Headspace in real, real simple terms is what supports the primer against the blow of the firing pin. In the rimmed Russian, it is the rim. Without expensive gauges you can check it by sticking pieces of "shim stock" --available at larger hardware stores or cut up a "feeler guage"-- to the base of a case with light grease/oil. Take the extractor off the bolt and close WITH GREAT CARE. Bolt leverage may be 15 to 1 and you can crush things if you are pushy... do damage, DON'T!. (Increase headspace...) Most of these guns are carefully checked by the importer for liability reasons. If you are doing hundreds of rifles, a headspace guage is not that expensive. But this means nothing and checks almost nothing about oversized chambers.
Real, real bottom line, you don't want the case coming back far enough to split and let hot gases which can be double the temperature of a cutting torch into the action... Pieces fly around and
If you are lucky, you die. If not, white cane time???

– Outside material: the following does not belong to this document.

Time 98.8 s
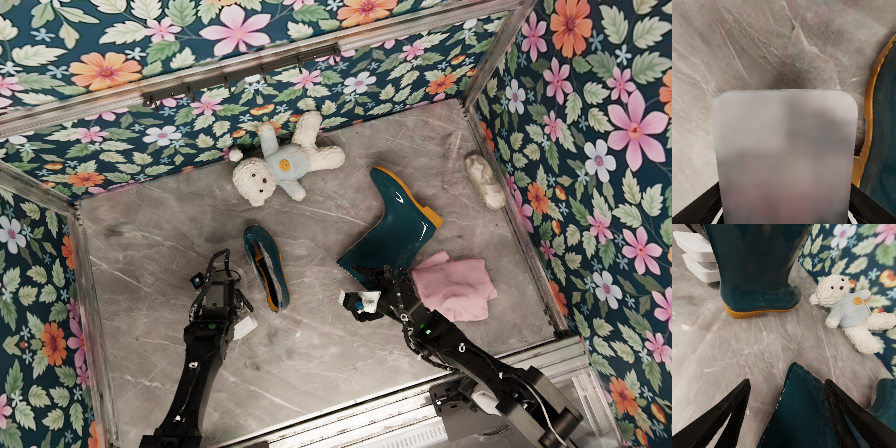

There are many "techniques." Firing oiled cases so they don't adhere to the wall of the chamber... Not a great idea but it works to blow the shoulder forward. [AT YOUR OWN RISK...] Yes, not returning the shoulder to factory standard will help with safety and long case life...
The rest of your question... Militarys often have over sized chambers to take ammo that is dirty, corroded, etc. Since soldiers don't reload, they don't care. Reloaders, if they resize to minimum size work the brass ALOT and it fails that much sooner. Almost nothing to do with head space.
So many just "neck size" the neck of the case to hold the next bullet. This also gets you a bit more powder room. If you really want to "see" your chamber, you can cast it. Cerrosafe is a metal that melts in boiling water and standard to all machinists. You can use "garden sulphur" from the garden store. Melt it outside. It will not explode, but if it catches fire. STINK. Pour. Let cool. Push out GENTLY. Another machinist standard. You can mike the cast and see what might be over size... or out of round or
? You could use lead, less standard and more difficult... Or modeling clay, gently... But if you think you got quality and match accuracy from a Russian Arsenal (or Finn or
) probably not. Shoot it and enjoy... luck.